On Friday, Oct. 5, U.S. Postal Service (USPS) employees cleaned out a 10 foot by 10 foot room at the Pacesetting Times newspaper, which had served as the city's post office for the past seven years.
"It was a difficult decision," Karen Sherrell said. "I have provided service because convenient post office services are needed here (in Horseshoe Bend), but it was definitely not a moneymaker."
Sherrell, the owner of the Pacesetting Times, has offered postal services through a contract with the USPS since 2005.
"Our first contract was to provide services for $8,400 a year," Sherrell said. "That is still what I am paid today, even though the cost of about everything has gone up in eight years. I asked for an increase in the second year, but it was denied."
For $8,400, Sherrell provided the space for the post office, paid utilities and employees and bought supplies, such as tape, to help people prepare packages for mailing.
"We used to do about $110,000 in business a year, when we were open full time hours. But, figuring expenses in, we were subsidizing the operation by about $3,000, so we cut back to part-time hours a few years ago, but we still we not breaking even," Sherrell said.
According to Sherrell, she is working to expand her newspaper business, and finally decided she needed to devote her money and time to the business which is profitable.
"It was a tough decision. I thought about it a long time, because many people in the community used the service, especially our retirees, and we enjoyed helping them," Sherrell said.
While Sherrell discussed her exit from offering post office services, customers were still dropping by for stamps and other needs, not realizing the post office had closed.
"People are saddened. I've had a lot of them thanking me for staying open as long as I did," Sherrell said.
The Franklin Post Office, which is about four and a half miles away, is the post office that has actually provided mail delivery to Horseshoe Bend. It is open Monday through Friday, from 10:00 a.m. to 4:00 p.m., and from 8:30 a.m. to 10:30 a.m. on Saturday.
Residents can buy stamps at FNBC in Horseshoe Bend, and Pacesetting Times will continue to offer packaging tape, envelopes. photocopying and faxing services.
Before Sherrell got the contract, Dean and Hasseltine Hobbs had the contract, and offered post office services in the Diamond B Mall.

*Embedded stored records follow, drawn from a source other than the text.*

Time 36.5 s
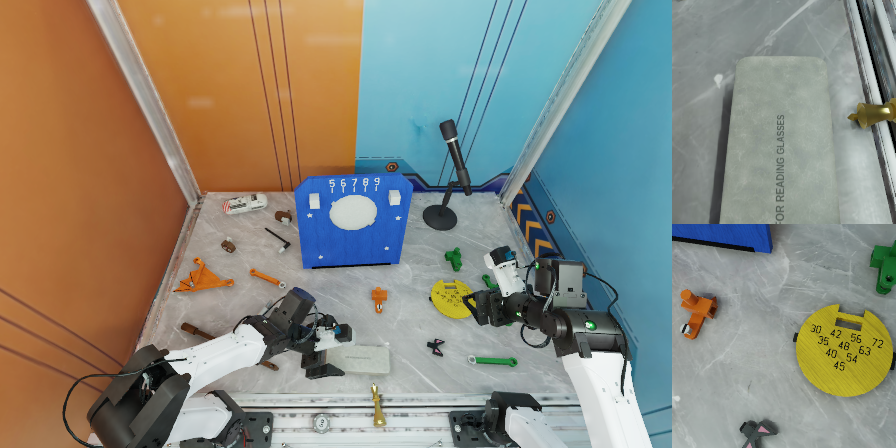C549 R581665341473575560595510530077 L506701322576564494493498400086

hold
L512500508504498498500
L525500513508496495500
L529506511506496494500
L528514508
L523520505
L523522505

"There has pretty much been a contract post office in Horseshoe Bend since it was built," Hasseltine said. "Some years, we would get a cost of living increase, but you don't really make anything on a contract. When they were planning to build a new post office in Franklin, people in Horseshoe Bend thought they could get it built here, but they couldn't."

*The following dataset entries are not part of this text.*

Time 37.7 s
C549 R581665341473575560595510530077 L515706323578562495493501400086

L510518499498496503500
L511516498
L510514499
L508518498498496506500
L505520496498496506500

Developers and Mayors of Horseshoe Bend tried for years, without success, to get an official U.S. Post Office in the city. The lack of a "real post office" has long been a sore spot.

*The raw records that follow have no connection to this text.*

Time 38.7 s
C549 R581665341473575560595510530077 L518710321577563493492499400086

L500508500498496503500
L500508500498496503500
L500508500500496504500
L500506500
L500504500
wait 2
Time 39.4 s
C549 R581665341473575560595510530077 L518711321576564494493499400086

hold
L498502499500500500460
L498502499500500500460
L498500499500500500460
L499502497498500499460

"It is pitiful a city of this size does not have a post office," Sherrell said. "We are the largest city in Izard County.
Considering the USPS' enormous financial problems, the changes of getting a Horseshoe Bend are probably more remote than ever. But Sherrell notes the postal service is still open to the idea of allowing someone to resume offering post office services on a contract basis. She said a Village Post Office program puts small post offices in places of business. Sherrell hopes another local business will step forward to get Horseshoe Bend postal service reestablished.